As described above, according to the present invention, the specific rigidity of the transport roll is increased because at least the transport roll main body immediately upstream of the winding section is made of a fiber-reinforced resin. The deflection can be reduced. As a result, the conveying path line in the sheet width direction on the conveying roll can be made substantially linear, and the sheet roll body can be formed without generating wrinkles or fluttering. In addition, the moment of inertia is reduced due to the reduced weight of the transport rolls, the time required to reach a predetermined speed at the start of operation or at the time of operation stop is shortened, and scratches caused by slip between the transport rolls and the sheet during that time are reduced. be able to.

[Brief description of the drawings]

FIG. 1 is a schematic view showing an example of a sheet roll body manufacturing apparatus of the present invention.
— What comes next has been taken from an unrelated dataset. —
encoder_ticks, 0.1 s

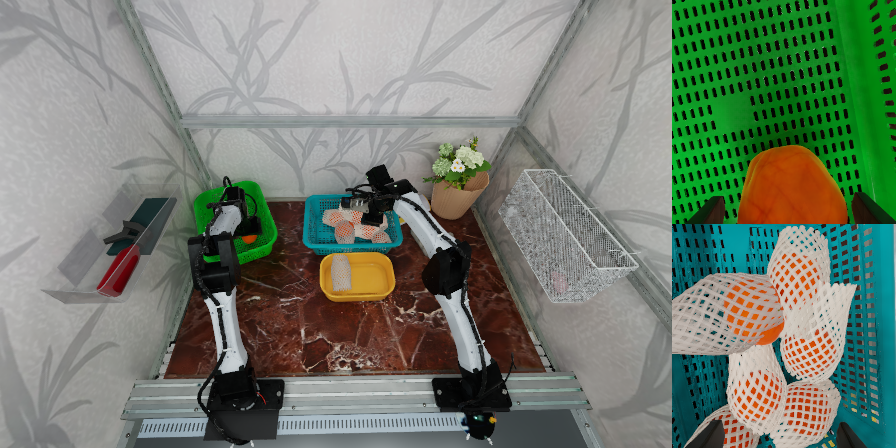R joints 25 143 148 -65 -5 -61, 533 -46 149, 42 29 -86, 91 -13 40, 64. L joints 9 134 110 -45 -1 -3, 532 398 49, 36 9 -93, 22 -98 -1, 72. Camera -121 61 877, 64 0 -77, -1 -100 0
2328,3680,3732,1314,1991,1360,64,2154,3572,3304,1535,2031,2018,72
FIG. 2 is a longitudinal sectional view showing an example of a transport roll used in the apparatus of FIG.

[Explanation of symbols]

 Reference Signs List 1 (wide) sheet roll body 2 torque motor 3a speed regulating roll 3b transfer roll 4a blade 4b receiving blade roll 5 (narrow width) sheet roll body 6 torque motor 10 unwinding section 11 transport roll group 12 slit section 13 winding up Part F Wide sheet f Narrow sheet

 ────────────────────────────────────────────────── ─── Continuing on the front page (72) Inventor Kojun Ishida 1-1-1 Sonoyama, Otsu-shi, Shiga F-term in the Shiga Plant of Toray Industries (reference) 3F055 AA05 DA01 3F104 AA03 JC07 KA05

Claims (7)

[Claims] 1. An unwinding unit for unwinding a wide sheet from a wide sheet roll body, a transport roll group including a plurality of transport rolls for transporting the wide sheet, and a transport roll group disposed in a transport path of the transport roll group. A slit section for dividing the wide sheet into a plurality of narrow sheets, and a winding section for winding the narrow sheet to form a sheet roll body, at least upstream of the winding section in the transport roll group. An apparatus for manufacturing a sheet roll body in which the main body of the transport roll disposed immediately before the side is made of fiber reinforced resin. 2. The sheet roll body manufacturing apparatus according to claim 1, wherein at least a main body of the transport roll, which is disposed downstream from the slit, in the transport roll group is made of a fiber-reinforced resin. 3. A ratio of the maximum value to the minimum value of the inertia moment of at least the transport rolls disposed downstream from the slit portion in the transport roll group is 1.3 or less. 3. The apparatus for manufacturing a sheet roll body according to 1. 4. The self-deflection δ of at least the transport roll disposed immediately upstream of the winding section in the transport roll group is 2 × δ / L with respect to the length L of the transport roll.
The apparatus for manufacturing a sheet roll body according to claim 1, 2 or 3, wherein ≤ 1.2 x ^10-4 . 5. The sheet roll body manufacturing apparatus according to claim 1, wherein a drive motor is connected to the transport roll group for each transport roll or for each of a plurality of transport rolls. 6. The apparatus according to claim 1, wherein the reinforcing fibers of the fiber-reinforced resin are carbon fibers, glass fibers, or aromatic polyamide fibers. 7. A method for manufacturing a sheet roll body, wherein the apparatus according to claim 1 is used to form a sheet roll body.